テラーノベル
アプリでサクサク楽しめる
コメント
0件
👏 最初のコメントを書いて作者に喜んでもらおう!
リビングに入るとテーブルの上に、湯気が立っていた。
匂いだけで、少しお腹が鳴る。
【ころん】「はい、席ここね」
【莉犬】「あっきぃ、無理しなくていいからね」
椅子を引いて、座る。
周りを見ると見慣れない顔と、さっき名乗ってくれた人たち。
あっきぃ(……多いな)
【ななもり】「改めて!ななもりだよ。
長男だしいろいろ頼ってね」
落ち着いた声。
【さとみ】「さとみ。次男、高3。
お前らの先輩だ、よろしくな〜」
軽く手を振る。
【ジェル】「ジェルです!三男で高2!
気楽に過ごしてええからな」
関西っぽいイントネーション。
【るぅと】「るぅとです。中学3年生です
いっぱい食べてくださいね!」
にこっと笑う。
【あっきぃ】「……あっきぃです。
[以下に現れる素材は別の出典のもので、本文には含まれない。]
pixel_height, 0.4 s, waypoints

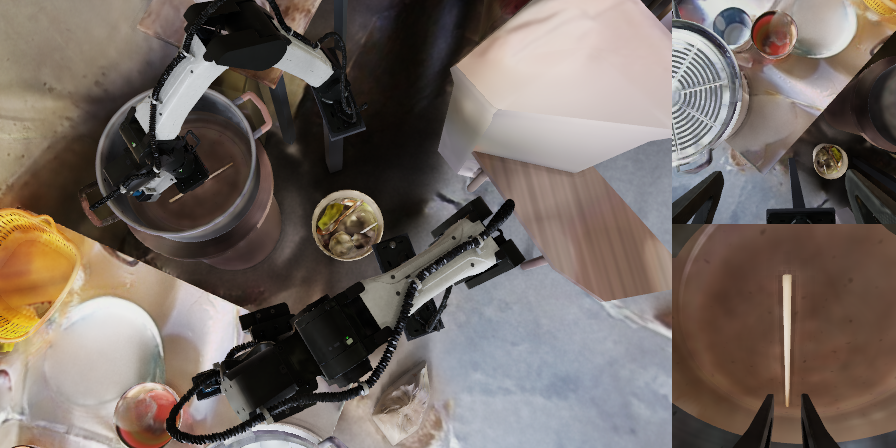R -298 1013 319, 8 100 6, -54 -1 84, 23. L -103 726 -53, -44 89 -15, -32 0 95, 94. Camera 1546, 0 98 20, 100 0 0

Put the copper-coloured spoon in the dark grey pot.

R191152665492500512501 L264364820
高1です。
お願いします」
声が少し小さくなる。
【ななもり】「来てくれてありがとう!
これからよろしくね!」
その一言で、胸がきゅっとした。
【ころん】「じゃ、いただきます!」
【全員】「いただきます」
箸を取る手が、少し震える。
久しぶりだ。
誰かと、ちゃんと同じテーブルで食べるの。
大皿に盛り付けてある唐揚げを食べる。
【莉犬】「どう?味」
【あっきぃ】「……おいしい」
【さとみ】「それな、るぅと特製」
【るぅと】「えへへ」
【ジェル】「初日は華やかに派手にやんのが一番や!」
笑い声が、自然に混ざる。
しばらく、食べる音だけ。
……静かじゃない。でも、うるさくもない。
【ころん】「学校どう?」
【あっきぃ】「……普通」
【莉犬】「無理して言わなくていいからね」
【ななもり】「話したくなったらでいいからね」
あっきぃ(……聞かれない)
それが、こんなに楽だなんて。
【ジェル】「そういや、あっきぃ!部屋どうや?」
【あっきぃ】「……広い、です」
【さとみ】「よかった。落ち着くのが一番だからね」
【るぅと】「足りないものあったら、言ってくださいね」
【あっきぃ】「……はい」
返事が、少しだけ自然になる。
ふと、笑い声が重なる。
【ころん】「莉犬くん、それは取りすぎ!」
【莉犬】「えぇ〜、いいじゃん!」
【さとみ】「子どもかよ!ww」
【ジェル】「仲ええなぁ」
【ななもり】「まあまあ。まだあるからね」
その中に、自分も座っている。
……いる。俺が、ちゃんと。
食べ終わって、箸を置く。
胸の奥が、あったかい。
【あっきぃ】「……ごちそうさまでした」
【全員】「ごちそうさまでした」
【ななもり】「今日は早めに休もっか」
【ころん】「疲れてると思うし」
【莉犬】「お風呂、後で案内するね」
【あっきぃ】「……ありがとう」
今度は、ちゃんと声が出た。
あっきぃ(……ここにいていい)
そう思えた、最初の夜。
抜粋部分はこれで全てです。